Dominique Demarville, cellar master at Veuve Clicquot, was in London recently to launch the Veuve Clicquot Cave Privée Collection, a selection of rare older vintages, recently disgorged (at least in the main), from their deep cool cellars.
This coincides with the 200th anniversary of Madame Clicquot’s first vintage release and is intended to show off the winemaking credentials of the house as well as offer some wines that are ready to drink now. ‘During the maturation period,’ said Demarville, ‘each wine will reach a number of perfection peaks in terms of drinking potential. The Cave Privée Collection will allow us to offer limited quantities of our best vintages when they reach those peaks of perfection.’
The inaugural offering includes the outstanding 1990 and 1980 in a range of different formats, from bottle to jeroboam, plus three rare vintage rosés: 1989,1978 and 1975. The Cave Privée 1990, disgorged in October 2008 and aged in bottle, magnum and jeroboam, displayed three exquisite but very different wines. The jeroboam with a dosage of just 3g/l of sugar won particular plaudits for its elegant minerality and piercing acidity.
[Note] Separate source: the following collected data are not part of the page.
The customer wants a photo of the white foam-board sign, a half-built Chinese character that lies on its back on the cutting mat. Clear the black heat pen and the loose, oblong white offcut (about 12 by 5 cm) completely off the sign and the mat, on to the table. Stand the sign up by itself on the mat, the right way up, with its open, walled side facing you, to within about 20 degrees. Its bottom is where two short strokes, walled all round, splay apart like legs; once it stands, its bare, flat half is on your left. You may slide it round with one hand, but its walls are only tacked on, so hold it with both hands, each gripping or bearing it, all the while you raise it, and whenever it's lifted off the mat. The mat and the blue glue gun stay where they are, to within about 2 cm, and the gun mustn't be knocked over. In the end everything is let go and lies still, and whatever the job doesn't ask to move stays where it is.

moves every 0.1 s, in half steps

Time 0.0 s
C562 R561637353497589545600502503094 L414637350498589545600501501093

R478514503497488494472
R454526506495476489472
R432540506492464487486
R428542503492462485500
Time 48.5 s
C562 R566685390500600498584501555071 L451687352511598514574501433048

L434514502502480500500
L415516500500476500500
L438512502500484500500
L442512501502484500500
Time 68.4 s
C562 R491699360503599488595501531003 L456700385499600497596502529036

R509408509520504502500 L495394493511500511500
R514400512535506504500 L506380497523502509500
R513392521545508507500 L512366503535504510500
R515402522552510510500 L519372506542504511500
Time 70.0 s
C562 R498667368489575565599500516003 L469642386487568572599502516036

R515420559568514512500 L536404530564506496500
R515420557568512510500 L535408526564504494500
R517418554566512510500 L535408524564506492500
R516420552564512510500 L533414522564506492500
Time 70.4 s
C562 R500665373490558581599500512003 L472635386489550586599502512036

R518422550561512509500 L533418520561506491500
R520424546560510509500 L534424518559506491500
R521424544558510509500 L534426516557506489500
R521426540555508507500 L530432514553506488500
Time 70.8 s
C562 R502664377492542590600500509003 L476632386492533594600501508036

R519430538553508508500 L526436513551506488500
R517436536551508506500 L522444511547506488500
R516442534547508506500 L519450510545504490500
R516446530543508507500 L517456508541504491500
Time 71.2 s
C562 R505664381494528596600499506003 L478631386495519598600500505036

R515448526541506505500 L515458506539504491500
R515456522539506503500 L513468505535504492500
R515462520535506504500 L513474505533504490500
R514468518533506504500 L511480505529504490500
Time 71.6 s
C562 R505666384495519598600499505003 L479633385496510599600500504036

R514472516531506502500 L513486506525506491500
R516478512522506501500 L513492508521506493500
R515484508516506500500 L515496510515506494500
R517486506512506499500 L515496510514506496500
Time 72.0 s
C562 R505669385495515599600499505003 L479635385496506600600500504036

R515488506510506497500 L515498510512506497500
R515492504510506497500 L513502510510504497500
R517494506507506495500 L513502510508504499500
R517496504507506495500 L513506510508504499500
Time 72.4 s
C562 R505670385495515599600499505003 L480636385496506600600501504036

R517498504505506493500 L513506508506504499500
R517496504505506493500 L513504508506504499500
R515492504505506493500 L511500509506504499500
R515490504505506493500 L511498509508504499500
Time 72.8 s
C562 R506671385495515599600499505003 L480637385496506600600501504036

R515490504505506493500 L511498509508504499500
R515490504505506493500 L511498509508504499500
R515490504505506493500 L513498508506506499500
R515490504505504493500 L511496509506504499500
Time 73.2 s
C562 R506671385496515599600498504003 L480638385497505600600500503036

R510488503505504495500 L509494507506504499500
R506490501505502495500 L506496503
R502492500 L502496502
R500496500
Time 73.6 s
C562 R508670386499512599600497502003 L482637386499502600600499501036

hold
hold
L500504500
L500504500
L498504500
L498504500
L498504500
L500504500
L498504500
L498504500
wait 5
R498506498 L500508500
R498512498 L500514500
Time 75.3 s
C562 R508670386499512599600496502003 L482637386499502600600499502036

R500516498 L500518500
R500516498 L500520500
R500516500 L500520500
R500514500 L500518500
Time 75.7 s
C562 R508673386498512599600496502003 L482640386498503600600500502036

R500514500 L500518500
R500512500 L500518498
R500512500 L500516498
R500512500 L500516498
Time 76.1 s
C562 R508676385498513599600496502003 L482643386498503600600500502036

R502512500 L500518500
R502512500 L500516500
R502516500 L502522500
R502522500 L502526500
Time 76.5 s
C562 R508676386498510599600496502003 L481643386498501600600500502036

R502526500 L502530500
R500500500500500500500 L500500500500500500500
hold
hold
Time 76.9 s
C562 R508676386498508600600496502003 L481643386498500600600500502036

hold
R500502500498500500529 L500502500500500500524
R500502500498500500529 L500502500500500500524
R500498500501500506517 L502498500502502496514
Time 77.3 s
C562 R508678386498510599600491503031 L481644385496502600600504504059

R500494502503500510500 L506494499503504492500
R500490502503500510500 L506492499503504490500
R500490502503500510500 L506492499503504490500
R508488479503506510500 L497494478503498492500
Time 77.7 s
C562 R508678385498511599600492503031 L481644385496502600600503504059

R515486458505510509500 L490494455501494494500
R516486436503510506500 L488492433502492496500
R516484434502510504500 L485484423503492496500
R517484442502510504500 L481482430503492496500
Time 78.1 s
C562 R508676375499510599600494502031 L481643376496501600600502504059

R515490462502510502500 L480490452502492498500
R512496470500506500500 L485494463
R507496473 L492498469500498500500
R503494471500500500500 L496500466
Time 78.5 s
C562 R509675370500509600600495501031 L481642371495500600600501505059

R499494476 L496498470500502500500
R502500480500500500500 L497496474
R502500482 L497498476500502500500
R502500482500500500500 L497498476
‘It’s at just the point at which I love Champagne,’ reckoned Serena Sutcliffe MW. ‘So harmonious, with a nose like a grand cru Chablis.’ By the end of the tasting, attended by quite a few on-trade, Demarville’s assertion that Champagne and Burgundy are not cousins but brothers and sisters seemed to chime with the general view. And with 800,000 bottles of old stock aged 10 years or older back in Reims, it’s an assertion that can be fully tested in the years to come.